Sunday, February 15, 2009

Day 65 of Unemployment

I am finally catching up with the talk shows, she says rolling her eyes. I’ve never been a fan of talk shows. I don’t get it really. What does everybody have to talk about ? Just alot of actors promoting their TV shows or movies and they make this innocuous conversation about what they like to eat for breakfast. Who cares?! Please make this more exciting! When's the last time you had sex? Who with? What time of day? Do you smoke afterwards or fall asleep or eat? Or at the very least, dish! Dish about the set, who was a jerk and who didn't the make up people like? We don't want to hear it was a labor of love. Boring. We don't want to know you can do Al Pacino impersonations. What we want to know is, do you do these impersonations during sex. See? I should have my own talk show.
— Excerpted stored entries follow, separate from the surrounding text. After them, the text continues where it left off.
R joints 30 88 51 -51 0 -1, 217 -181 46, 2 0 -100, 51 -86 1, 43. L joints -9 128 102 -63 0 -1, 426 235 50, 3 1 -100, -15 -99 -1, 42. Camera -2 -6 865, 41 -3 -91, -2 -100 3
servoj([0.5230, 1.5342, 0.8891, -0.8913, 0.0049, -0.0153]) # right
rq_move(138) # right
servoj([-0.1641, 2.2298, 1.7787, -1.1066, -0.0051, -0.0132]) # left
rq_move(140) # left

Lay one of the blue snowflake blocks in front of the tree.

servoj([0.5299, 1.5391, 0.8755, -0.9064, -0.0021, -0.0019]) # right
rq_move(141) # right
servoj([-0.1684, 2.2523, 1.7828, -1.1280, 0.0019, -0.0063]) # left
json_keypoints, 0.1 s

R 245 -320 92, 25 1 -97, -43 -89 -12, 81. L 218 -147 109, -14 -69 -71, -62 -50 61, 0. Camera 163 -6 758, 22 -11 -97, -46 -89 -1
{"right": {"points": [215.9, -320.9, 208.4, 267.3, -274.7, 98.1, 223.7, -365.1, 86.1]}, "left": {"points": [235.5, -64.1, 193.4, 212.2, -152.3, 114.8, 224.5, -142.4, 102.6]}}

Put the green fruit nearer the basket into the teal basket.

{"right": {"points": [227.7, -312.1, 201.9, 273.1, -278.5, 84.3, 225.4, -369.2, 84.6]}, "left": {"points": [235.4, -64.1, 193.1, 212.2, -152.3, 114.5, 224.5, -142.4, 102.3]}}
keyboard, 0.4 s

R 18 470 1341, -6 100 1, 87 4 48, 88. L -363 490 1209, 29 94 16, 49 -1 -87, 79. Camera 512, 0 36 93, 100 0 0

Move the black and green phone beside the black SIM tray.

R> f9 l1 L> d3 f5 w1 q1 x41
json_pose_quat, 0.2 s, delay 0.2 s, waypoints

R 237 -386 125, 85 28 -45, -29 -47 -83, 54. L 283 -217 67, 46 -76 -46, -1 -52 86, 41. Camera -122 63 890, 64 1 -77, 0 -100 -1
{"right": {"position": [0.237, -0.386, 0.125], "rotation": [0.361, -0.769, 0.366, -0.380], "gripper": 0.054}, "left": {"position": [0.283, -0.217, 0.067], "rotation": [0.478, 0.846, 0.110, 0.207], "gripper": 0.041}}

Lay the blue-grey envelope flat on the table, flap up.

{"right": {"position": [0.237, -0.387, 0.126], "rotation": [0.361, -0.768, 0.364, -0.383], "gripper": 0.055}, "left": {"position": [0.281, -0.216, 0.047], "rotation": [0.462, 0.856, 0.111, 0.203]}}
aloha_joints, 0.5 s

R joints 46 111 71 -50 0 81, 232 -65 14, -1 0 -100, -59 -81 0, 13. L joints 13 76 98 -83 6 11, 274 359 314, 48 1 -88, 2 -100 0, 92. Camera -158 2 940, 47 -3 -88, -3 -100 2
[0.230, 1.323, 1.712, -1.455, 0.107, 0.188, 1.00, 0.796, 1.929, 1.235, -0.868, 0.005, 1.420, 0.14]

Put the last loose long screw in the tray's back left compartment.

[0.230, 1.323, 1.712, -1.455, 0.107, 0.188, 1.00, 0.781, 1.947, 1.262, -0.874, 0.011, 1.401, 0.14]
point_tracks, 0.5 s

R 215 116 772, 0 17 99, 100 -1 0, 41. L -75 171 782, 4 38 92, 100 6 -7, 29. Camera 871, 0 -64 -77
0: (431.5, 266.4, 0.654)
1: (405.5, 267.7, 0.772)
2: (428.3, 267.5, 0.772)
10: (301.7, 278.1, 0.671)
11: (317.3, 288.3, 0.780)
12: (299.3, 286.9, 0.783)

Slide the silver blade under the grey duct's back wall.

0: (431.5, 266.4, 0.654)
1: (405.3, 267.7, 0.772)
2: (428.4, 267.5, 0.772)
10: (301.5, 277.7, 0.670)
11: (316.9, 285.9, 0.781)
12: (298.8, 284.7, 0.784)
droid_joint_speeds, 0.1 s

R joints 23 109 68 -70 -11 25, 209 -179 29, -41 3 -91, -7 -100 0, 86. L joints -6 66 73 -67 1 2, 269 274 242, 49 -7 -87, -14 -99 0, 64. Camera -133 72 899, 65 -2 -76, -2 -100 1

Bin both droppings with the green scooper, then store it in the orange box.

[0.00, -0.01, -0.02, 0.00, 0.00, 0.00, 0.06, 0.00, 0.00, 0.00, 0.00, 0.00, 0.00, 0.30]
I turn on the TV in the afternoons while I’m writing sometimes, just gives me something to do when I take a pause and makes some noise in the background. I like it quiet when I write but sometimes it’s just too quiet all the time when you’re home all day long. Then you’re listening just to your thoughts and that’s scary. I turn on Oprah or Opree as my Dad liked to say. One day this week she had this young male architect on (I guess that’s who he was, I turned it on in the middle of program) who had redone a house for a woman and her husband (? Was this guy her husband, I don’t know, they just looked so mismatched.) who had a severely damaged, water-logged home due to Hurricane Katrina. The story took us through the house as it looked after the storm and then now as the architect had redone it with all these major renovations turning it into an almost storybook home. I felt kinda jealous, like, hey, someone do that for me. And hard as I tried not to cry, even Opree was crying, I did. It really was amazing.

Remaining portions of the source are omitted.